[ G.R. No. L-5949, November 19, 1955 ]
TANG HO, WILLIAM LEE, HENRI LEE, SOFIA LEE TEEHANKEE, THOMAS LEE, ANTHONY LEE, JULIA LEE KAW, CHARLES LEE, VALERIANA LEE YU, VICTOR LEE, SILVINO LEE, MARY LEE, JOHN LEE, AND PETER LEE, FOR THEMSELVES AND AS HEIRS OF LI SENG GIAP, DECEASED, PETITIONERS, VS. THE BOARD OF TAX
APPEALS AND THE COLLECTOR OF INTERNAL REVENUE, RESPONDENTS.
D E C I S I O N
REYES, J.B.L., J.:
Petitioners Li Seng Giap (who died during the pendency of this appeal) and his wife Tang Ho and their thirteen children appear to be the stockholders of two close family corporations named Li Seng Giap & Sons, Inc. and Li Seng Giap & Co. On or about May, 1951, examiners of the Bureau of Internal Revenue, then detailed to the Alias Committee of the Congress of the Philippines, made an examination of the books of the two corporations aforementioned and found that each of Li Seng Giap's 13 children had a total investment therein of approximately P63,195.00, in shares issued to them by their father Li Seng Giap (who was the manager and controlling stockholder of the two corporations) in the years 1940, 1942, 1948, 1949, and 1950 in the following amounts:
Donees 1940 1942 1948 1949 1950 William Lee ..................................... 7,500 12,500 6,750 27,940 7,500 Henry Lee ....................................... 7,500 12,500 6,750 27,940 7,500 Sofia Lee ......................................... 7,500 12,500 16,500 26,690 Thomas Lee ..................................... 7,500 12,500 7,500 28,190 7,500 Anthony Lee .................................... 18,000 7,500 28,190 7,500 Julia Lee........................................... 20,000 15,000 25,690 2,500 Charles Lee...................................... 20,000 7,500 28,190 7,500 Valeriana Lee .................................. 60,690 2,500 Victor Lee ........................................ 63,190 Silvino Lee........................................ 63,190 Mary Lee ......................................... 63,190 John Lee ......................................... 63,190 Peter Lee ........................................ 63,190
The Collector of Internal Revenue regarded these transfers as undeclared gifts made in the respective years, and assessed against Li Seng Giap and h ischildren donor's and donee's taxes in the total amount of P76,985.31, including penalties, surcharges, interests, and compromise fee due to the delayed payment of the taxes. The petitioners paid the sum of P53,434.50, representing the amount of the basic taxes, and put up a surety bond to guarantee payment of the balance demanded. And on June 25, 1951, they requested the Collector of Internal Revenue for a revision of their tax assessments, and submitted donor's and donee's gift tax returns showing that each child received by way of gift inter vivos, every year from 1939 to 1950 (except in 1947 and 1948) P4,000 in cash; that each of the eight children who married during the period aforesaid, were given an additional P20,000 as dowry or gift propter nuptias; that the unmarried children received roughly equivalent amounts in 1949, also by way of gifts inter vivos, so that the total donations made to each and every child, as of 1950, stood at P63,190. Appellants admit that these gifts were not reported; but contend that as the cash donated came from the conjugal funds, they constituted individual donations by each of the spouses Li Seng Giap and Tang Ho, of one-half of the amount received by the donees in each instance, up to a total of P31,505 to each of the thirteen children from each parent. They further alleged that the children's stockholdings in the two family corporations were purchased by them with savings from the aforesaid cash donations received from their parents.

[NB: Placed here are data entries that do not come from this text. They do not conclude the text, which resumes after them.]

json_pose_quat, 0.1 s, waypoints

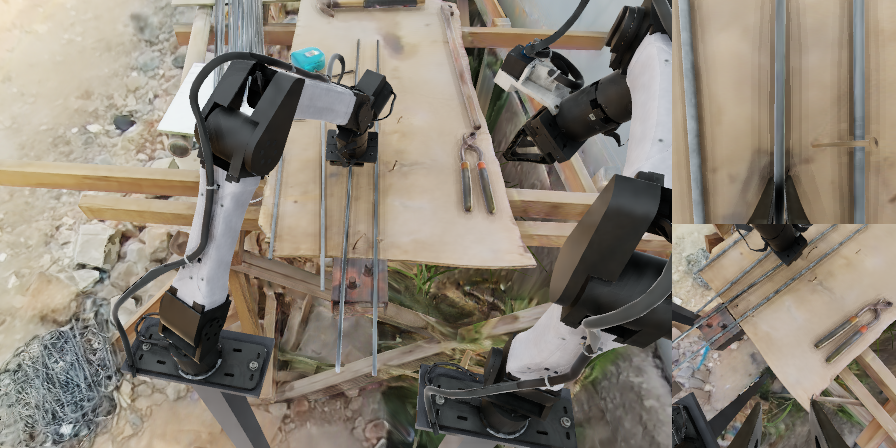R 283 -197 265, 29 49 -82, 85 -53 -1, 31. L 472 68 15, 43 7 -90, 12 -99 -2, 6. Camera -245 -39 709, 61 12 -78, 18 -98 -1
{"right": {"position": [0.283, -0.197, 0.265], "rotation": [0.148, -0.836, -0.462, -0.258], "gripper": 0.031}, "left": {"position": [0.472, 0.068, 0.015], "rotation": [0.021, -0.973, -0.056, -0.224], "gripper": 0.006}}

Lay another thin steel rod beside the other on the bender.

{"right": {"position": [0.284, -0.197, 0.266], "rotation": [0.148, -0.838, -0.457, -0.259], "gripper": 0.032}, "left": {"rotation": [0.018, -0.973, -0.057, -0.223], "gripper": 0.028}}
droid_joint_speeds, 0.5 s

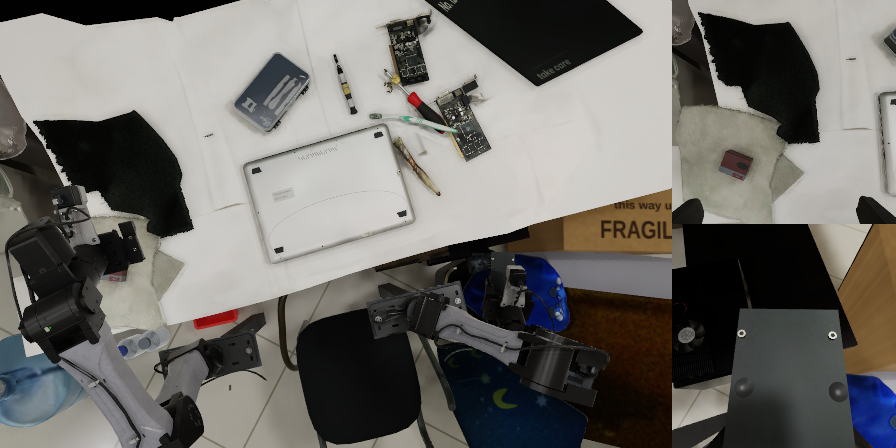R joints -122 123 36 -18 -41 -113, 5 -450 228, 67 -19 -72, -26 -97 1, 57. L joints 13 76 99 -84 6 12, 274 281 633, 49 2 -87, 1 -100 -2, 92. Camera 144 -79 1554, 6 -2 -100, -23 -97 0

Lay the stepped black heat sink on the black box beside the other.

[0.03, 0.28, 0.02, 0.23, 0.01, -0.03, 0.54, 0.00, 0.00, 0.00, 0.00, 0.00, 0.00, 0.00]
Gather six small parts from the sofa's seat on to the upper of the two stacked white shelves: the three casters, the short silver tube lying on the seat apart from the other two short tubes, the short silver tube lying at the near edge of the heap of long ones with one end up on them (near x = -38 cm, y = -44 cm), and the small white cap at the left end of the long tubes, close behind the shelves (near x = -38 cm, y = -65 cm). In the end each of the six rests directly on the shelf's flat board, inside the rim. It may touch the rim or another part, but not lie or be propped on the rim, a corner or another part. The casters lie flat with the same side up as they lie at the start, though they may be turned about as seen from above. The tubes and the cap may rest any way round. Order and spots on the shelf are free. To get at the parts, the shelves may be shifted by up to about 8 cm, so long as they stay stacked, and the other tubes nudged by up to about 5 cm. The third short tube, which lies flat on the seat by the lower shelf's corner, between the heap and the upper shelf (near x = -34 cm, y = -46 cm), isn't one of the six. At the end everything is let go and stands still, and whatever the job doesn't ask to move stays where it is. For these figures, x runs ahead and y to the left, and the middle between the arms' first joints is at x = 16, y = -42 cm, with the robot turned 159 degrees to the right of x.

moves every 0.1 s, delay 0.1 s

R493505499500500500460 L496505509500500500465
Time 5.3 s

Claiming the benefit of gift tax exemptions (under sections 110 and 112 of the Internal Revenue Code) at the rate of P2,000 a year for each donation, plus P10,000 for each gift propter nuptias made by either parent, the appellants' aggregate tax liability, according to their returns, would only be P4,599.94 for the year 1949, and P228.28 for the year 1950, or a total of P4,838.22, computed aa follows:
DONORS 1939-44 1945-46 1949 1950 TOTAL Li Seng Giap........ Exempt Exempt P1,110.72 P74.14 P1,184.86 Tan Ho .............. Exempt Exempt 1,110.72 74.14 1,184.86 Total .......... None None P2,221.44 P148.28 P2,369.72 William Lee ........ Exempt Exempt P253.80 P30.00 P283.80 Henry Lee ............ Exempt Exempt Exempt 15.00 15.00 Sofia Lee .......... Exempt Exempt P51.90 None 51.90 Thomas Lee ........ Exempt Exempt Exempt 15.00 15.00 Anthony Lee ........ Exempt Exempt Exempt 15.00 15.00 Julia Lee .......... Exempt Exempt 26.90 Exempt 26.90 Charles Lee ......... Exempt Exempt Exempt 15.00 15.00 Valeriana Lee ...... Exempt Exempt 26.90 Exempt 26.90 Victor Lee ........... Exempt Exempt 403.80 None 403.80 Silvino Lee ......... Exempt Exempt 403.80 None 403.80 Mary Lee.............. Exempt Exempt 403.80 None 403.80 John Lee ............. Exempt Exempt 403.80 None 403.80 Peter Lee ............ Exempt Exempt 403.80 None 403.80 Total .......... None None P2378.50 P90.00 2,468.50 Grand total liability of Donors and Donees...... P4,599.94 P238.28 P4,838.22
The Collector refused to revise his original assessments; and the petitioners appealed to the then Board of Tax Appeals (created by Executive Order 401-A, in 1951) insisting that the entries in the books of the corporation do not prove donations; that the true amount and date of the donation were those appearing in their tax returns; and that the donees merely bought stocks in the corporation out of savings made from the money received from their parents. The Board of Tax Appeals upheld the decision of the respondent Collector of Internal Revenue; hence, this petition for review.
The questions in this appeal may be summarized as follows:
(1) Whether or not the dates and amounts of the donations taxable against petitioners were as found by the Collector of Internal Revenue from the books of the corporations Li Seng Giap & Sons, Inc. and Li Seng Giap & Co., or as set forth in petitioners' gift tax returns;
(2) Whether or not the donations made by petitioner Li Seng Giap to his children from the conjugal property should be taxed against the husband alone, or against husband and wife; and
(3) Whether or not petitioners should be allowed the tax deductions claimed by them.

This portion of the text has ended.